You can use either VART C++ or Python APIs to write the hybrid application for the ARM CPU, then compile it. The application is called "hybrid" because the ARM CPU is executing some software routines while the DPU hardware accelerator is running the FC, CONV, ReLU, and BN layers of the CNN that were coded in the xmodelfile.
All explanations in the following sections are based only on the CIFAR-10 dataset; the commands for the Fashion-MNIST dataset are very similar: just replace the sub-string "cifar10" with "fmnist".
Step 2, training, is the longest process and requires GPU support.
As Deep Learning deals with image data, you have to organize your data in appropriate folders and apply some pre-processing to adapt the images to the hardware features of the Vitis AI Platform. The first lines of script run_all.sh call other python scripts to create the sub-folders train, val, test, and cal that are located in the dataset/fashion-mnist and dataset/cifar10 directories and to fill them with 50000 images for training, 5000 images for validation, 5000 images for testing (taken from the 10000 images of the original test dataset) and 1000 images for the calibration process (copied from the training images).
All the images are 32x32x3 in dimensions so that they are compatible with the two different datasets.
The MNIST dataset is considered the hello world of DL because it is widely used as a first test to check the deployment flow of a vendor of DL solutions.
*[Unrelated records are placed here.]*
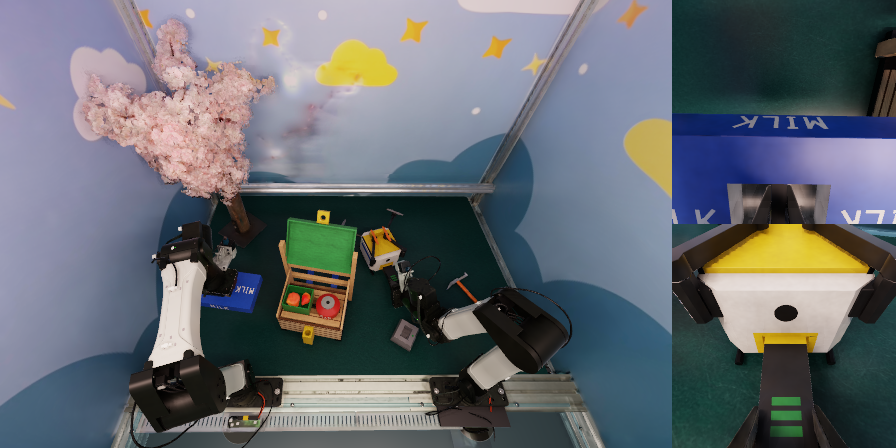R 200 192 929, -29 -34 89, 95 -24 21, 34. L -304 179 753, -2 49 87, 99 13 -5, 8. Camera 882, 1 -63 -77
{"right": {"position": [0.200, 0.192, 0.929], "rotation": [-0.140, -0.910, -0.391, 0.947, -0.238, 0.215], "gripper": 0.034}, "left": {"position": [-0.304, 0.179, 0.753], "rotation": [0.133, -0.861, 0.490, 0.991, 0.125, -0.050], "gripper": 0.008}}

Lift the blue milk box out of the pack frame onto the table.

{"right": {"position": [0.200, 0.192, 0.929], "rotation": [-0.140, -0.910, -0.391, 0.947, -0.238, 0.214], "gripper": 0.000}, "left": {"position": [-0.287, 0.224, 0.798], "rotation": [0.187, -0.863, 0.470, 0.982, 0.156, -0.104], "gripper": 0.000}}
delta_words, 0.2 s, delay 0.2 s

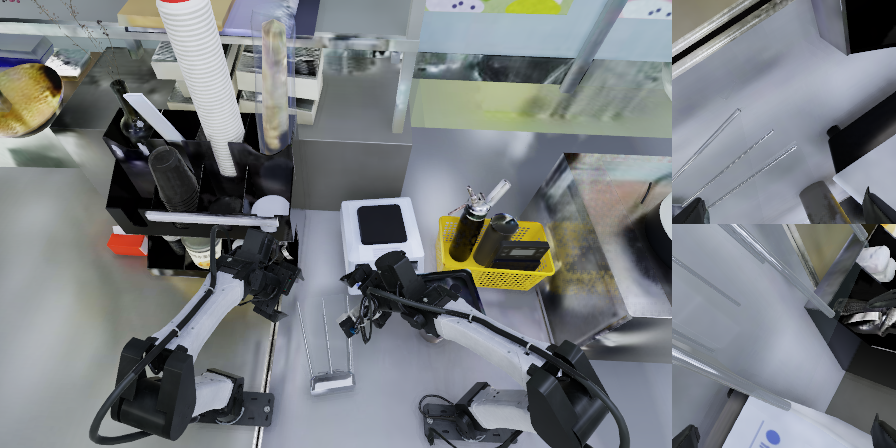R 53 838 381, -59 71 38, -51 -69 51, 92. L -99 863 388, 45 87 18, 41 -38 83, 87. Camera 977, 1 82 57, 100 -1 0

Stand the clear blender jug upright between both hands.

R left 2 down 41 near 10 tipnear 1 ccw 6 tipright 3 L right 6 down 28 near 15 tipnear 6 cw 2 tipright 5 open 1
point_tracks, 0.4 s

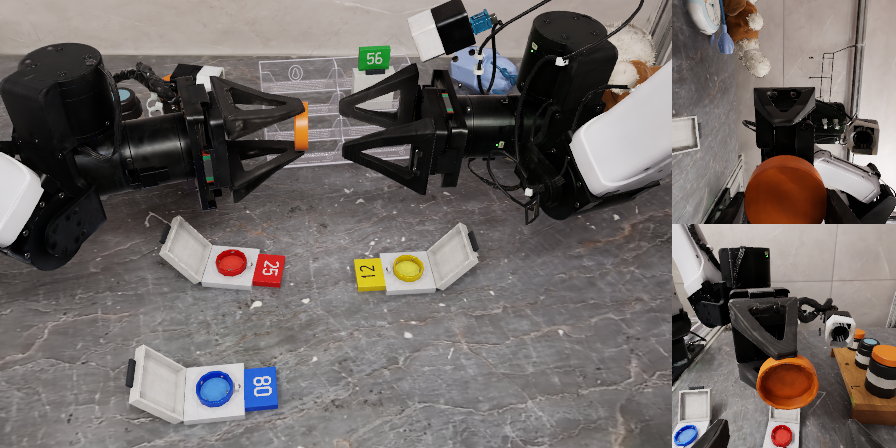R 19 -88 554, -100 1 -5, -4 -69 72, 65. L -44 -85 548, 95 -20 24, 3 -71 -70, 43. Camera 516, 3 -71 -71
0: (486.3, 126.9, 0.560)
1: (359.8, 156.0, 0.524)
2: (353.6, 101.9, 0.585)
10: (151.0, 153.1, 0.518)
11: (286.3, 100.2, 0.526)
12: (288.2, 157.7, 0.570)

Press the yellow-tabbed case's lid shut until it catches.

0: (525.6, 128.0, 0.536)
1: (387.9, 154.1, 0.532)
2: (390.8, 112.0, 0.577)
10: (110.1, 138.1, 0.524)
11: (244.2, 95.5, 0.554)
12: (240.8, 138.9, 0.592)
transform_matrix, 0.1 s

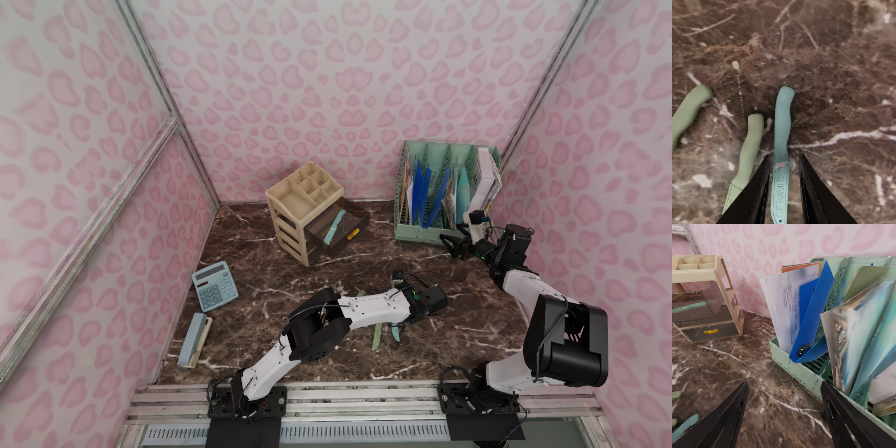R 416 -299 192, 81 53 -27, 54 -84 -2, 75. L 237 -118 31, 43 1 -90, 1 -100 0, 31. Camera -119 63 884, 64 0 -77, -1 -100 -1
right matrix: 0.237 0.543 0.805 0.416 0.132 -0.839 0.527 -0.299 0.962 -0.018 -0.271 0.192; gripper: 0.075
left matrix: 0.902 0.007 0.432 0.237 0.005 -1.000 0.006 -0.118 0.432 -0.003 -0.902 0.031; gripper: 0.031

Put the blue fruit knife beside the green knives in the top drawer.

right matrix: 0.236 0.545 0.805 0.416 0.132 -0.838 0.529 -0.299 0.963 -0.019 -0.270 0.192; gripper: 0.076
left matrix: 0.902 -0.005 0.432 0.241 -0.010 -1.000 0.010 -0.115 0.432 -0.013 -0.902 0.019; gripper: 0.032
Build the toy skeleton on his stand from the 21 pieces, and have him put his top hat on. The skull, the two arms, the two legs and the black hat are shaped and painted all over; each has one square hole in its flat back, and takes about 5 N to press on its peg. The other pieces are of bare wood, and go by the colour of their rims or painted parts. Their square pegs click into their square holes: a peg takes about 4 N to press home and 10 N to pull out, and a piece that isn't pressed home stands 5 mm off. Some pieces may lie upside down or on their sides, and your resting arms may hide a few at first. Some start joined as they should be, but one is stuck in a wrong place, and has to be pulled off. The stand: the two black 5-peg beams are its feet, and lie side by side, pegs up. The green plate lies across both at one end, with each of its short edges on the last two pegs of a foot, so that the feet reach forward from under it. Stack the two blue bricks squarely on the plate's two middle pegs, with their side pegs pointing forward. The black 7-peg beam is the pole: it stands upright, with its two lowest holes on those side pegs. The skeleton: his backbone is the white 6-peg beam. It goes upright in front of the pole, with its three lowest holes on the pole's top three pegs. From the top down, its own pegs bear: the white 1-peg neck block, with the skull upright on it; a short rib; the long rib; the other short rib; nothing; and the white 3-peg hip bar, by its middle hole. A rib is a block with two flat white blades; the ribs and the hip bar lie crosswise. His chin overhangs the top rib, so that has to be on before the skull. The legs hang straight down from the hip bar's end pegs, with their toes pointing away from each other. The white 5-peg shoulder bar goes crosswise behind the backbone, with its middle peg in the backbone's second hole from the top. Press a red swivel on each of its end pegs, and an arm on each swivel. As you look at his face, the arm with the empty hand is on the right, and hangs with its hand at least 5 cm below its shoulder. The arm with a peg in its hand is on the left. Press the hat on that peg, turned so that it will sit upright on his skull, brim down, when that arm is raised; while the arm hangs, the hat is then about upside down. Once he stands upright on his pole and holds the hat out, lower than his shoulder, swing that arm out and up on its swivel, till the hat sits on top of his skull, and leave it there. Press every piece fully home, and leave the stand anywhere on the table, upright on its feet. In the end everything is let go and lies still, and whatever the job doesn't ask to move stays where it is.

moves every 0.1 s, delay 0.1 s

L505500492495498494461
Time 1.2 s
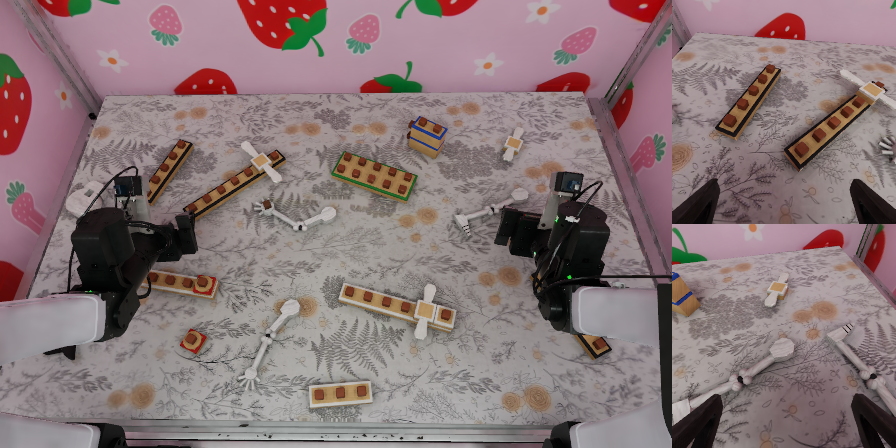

This small dataset takes relatively less time in the training of any CNN. However, due to the poor content of all its images, even the most shallow CNN can easily achieve from 98% to 99% of top-1 accuracy in Image Classification.
To solve this problem, the Fashion-MNIST dataset has been recently created for the paper Fashion-MNIST: a Novel Image Dataset for Benchmarking Machine Learning Algorithms. It is identical to the MNIST dataset in terms of training set size, testing set size, number of class labels, and image dimensions, but it is more challenging in terms of achieving high top-1 accuracy values.
Usually, the size of the images is 28x28x1 (gray-level), but in this case they have been converted to 32x32x3 ("false" RGB images) to be compatible with the "true" RGB format of CIFAR-10.
The CIFAR-10 dataset is composed of 10 classes of objects to be classified. It contains 60000 labeled RGB images that are 32x32 in size and thus, this dataset is more challenging than the MNIST and Fashion-MNIST datasets. The CIFAR-10 dataset was developed for the paper Learning Multiple Layers of Features from Tiny Images.
Irrespective of the CNN type, the data is processed, using the following Python code, to normalize it from 0 to 1. Such code has to be mirrored in the C++ application that runs in the ARM® CPU of the target board.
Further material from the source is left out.